Talks with a major sponsor are nearing completion and it is about to be announced in the near future. Having secured that signature means that the team management can start looking ahead towards next season’s roster. Being a team based in the EU, Milano Rossoblù can have an unlimited number of EU players on its roster with only non EU-members, i.e. Swiss players and/or North Americans being counted as imports.

This means that any Russian player would ironically be considered as “foreigner” while playing in their own league, albeit in a Milano Rossoblù jersey.

The interview is briefly interrupted when loud roars can be heard from the arena bowl. The Milan players just hit the ice in the small Agorà arena for the Serie A game against Pustertal Bruneck and the local fans show their vocal support.

“We won’t be playing our games here,” Migliore assures. “The KHL demands arenas of a capacity of at least 6,000 seats and this one has just 4,000. We’re currently in talks with the Forum, where the 1994 IIHF World Championship was held but we’re also exploring options elsewhere.”

“We’ve got a very good working relationship with Turin where they have two Olympic arenas and we plan to play several games there,” he says, already looking ahead to next season. “We’re certainly not glued to Milan as this project is to be considered as something good for the whole of Italian hockey.”

“I don’t see a problem attracting fans to our games next season. For this I don’t just count on the people living in or near Milan. We want to share this project with the rest of Italy and open up a window of opportunity to them to watch high quality hockey that is normally not available to them. We would like to reach out to France and Switzerland as well.”

Asked how he foresees the future in about 20 years from now, the former Italian national team captain is optimistic. “There will be at least three KHL teams in Italy or whatever the name of the league is by then. The vast majority of the games are televised and a lot of fans come to watch the games. I see hockey becoming a major sport in Europe as more people will realise what a great game it is.”

We end the interview and take our seats to watch the game. A hard working Milan side ends up on the wrong end, losing 5-4 despite the continuous vocal support of the “Curva Milano” behind one of the goals. The level is still a far cry away from the KHL, but Milan – or was it Rome? – was not built in one day.

Like with many other “crazy” projects, the people behind it were initially not taken seriously. But all those who succeeded had one thing in common – a vision. Ico Migliore seems to be adamant to pursue his.

  • Although Milan might not be primarily known for its ice hockey, the city hosted the first ever indoor rink in Europe. The Palazzo del Ghiaccio was built in 1923 and was used for the 1924 Winter Olympics in Chamonix, France. That year, the first Milan-based ice hockey team used the arena.
  • After having dominated Italian hockey in the 1920s and ‘30s, Milan has had several successful spells that lead to numerous championships in the 1950s, early ‘90s and most recently five consecutive titles between 2002 and 2006.
  • A move to the Russian league won’t be the first time Milan searches for opposition outside its borders.

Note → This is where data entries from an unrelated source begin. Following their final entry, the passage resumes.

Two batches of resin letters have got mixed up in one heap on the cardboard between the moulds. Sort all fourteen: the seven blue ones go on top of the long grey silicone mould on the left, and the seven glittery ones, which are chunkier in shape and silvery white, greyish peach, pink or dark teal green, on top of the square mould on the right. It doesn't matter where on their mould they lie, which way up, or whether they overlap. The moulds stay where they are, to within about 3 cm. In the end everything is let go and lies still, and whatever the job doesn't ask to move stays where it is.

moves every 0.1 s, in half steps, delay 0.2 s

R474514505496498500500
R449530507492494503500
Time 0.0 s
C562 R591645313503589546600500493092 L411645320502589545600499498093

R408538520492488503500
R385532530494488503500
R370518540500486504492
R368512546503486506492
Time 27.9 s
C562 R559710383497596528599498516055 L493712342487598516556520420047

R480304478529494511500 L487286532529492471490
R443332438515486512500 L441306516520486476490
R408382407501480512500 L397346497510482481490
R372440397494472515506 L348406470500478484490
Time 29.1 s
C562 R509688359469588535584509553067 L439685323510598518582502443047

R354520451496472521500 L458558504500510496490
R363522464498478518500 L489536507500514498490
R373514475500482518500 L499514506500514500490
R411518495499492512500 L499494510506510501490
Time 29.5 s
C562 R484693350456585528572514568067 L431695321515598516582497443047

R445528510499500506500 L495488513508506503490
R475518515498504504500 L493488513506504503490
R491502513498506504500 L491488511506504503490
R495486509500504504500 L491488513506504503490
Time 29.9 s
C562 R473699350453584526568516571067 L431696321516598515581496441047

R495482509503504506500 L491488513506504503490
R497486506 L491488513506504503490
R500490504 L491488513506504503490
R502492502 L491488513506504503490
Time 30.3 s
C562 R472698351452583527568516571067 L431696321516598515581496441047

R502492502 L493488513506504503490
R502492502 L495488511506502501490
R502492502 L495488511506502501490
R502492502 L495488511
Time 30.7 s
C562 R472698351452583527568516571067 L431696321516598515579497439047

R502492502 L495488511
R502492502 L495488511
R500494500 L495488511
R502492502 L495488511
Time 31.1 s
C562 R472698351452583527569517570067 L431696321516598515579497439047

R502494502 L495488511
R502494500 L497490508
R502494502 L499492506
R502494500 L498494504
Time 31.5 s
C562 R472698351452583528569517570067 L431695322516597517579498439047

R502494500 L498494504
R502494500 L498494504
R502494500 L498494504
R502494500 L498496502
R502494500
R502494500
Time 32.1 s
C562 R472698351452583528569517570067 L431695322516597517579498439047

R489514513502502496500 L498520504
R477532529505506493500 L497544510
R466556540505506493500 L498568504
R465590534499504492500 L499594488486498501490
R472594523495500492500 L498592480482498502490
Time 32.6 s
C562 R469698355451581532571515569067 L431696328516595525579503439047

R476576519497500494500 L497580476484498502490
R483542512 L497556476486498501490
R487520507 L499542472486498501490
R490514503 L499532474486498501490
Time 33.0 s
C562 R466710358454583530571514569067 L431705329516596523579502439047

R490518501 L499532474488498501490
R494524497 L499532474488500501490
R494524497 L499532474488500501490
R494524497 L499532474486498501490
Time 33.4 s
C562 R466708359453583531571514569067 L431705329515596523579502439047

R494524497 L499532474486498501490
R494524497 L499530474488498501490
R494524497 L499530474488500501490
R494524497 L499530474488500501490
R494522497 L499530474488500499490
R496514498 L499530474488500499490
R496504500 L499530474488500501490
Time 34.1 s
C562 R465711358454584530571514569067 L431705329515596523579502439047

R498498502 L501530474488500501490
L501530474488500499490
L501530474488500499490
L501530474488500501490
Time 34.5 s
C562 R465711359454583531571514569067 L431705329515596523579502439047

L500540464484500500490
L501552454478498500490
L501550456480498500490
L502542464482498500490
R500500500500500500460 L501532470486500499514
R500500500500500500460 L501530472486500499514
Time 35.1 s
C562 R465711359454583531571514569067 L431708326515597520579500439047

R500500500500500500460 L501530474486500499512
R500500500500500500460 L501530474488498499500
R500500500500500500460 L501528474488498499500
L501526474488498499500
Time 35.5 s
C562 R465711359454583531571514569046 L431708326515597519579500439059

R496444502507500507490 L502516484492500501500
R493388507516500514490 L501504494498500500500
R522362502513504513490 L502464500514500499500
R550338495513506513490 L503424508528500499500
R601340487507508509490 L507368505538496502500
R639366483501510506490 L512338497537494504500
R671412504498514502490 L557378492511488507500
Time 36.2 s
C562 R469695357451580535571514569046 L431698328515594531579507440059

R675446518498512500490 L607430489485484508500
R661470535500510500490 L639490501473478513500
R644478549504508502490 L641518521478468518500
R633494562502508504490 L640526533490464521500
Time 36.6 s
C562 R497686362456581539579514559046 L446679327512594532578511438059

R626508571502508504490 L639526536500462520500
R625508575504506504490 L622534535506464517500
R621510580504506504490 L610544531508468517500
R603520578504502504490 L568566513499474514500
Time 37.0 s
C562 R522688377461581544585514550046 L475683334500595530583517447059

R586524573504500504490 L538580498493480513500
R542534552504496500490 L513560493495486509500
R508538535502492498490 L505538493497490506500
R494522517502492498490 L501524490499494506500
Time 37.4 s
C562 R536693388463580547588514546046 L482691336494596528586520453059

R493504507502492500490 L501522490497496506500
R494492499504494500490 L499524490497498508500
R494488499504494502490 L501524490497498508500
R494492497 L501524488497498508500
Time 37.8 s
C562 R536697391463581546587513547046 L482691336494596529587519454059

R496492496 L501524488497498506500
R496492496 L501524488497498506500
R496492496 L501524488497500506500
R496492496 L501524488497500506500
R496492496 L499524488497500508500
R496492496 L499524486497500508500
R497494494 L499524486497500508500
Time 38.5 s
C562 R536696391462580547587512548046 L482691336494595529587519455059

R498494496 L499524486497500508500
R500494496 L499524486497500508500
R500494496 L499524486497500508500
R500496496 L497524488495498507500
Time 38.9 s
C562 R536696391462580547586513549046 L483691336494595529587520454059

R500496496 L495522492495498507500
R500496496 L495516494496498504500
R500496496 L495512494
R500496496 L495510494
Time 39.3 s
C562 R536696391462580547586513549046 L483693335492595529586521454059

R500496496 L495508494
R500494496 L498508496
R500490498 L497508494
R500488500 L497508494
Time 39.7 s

During the 1999/2000 season the Milano Vipers played in the French league.
  • After the Vipers declared bankruptcy back in 2009, a new organization HC Milano Rossoblù was created. The new team started in the second league and consists now of young Italian players and some Slovenians. They won the Serie A2 playoffs last season to gain promotion to the Serie A.
  • Most eye-catching names on this season’s roster are former NHL goaltender Andrew Raycroft, long-time Italian national team players Luca Ansoldi, Diego Iori and Andreas Lutz as well as Tommaso Migliore, son of Ico.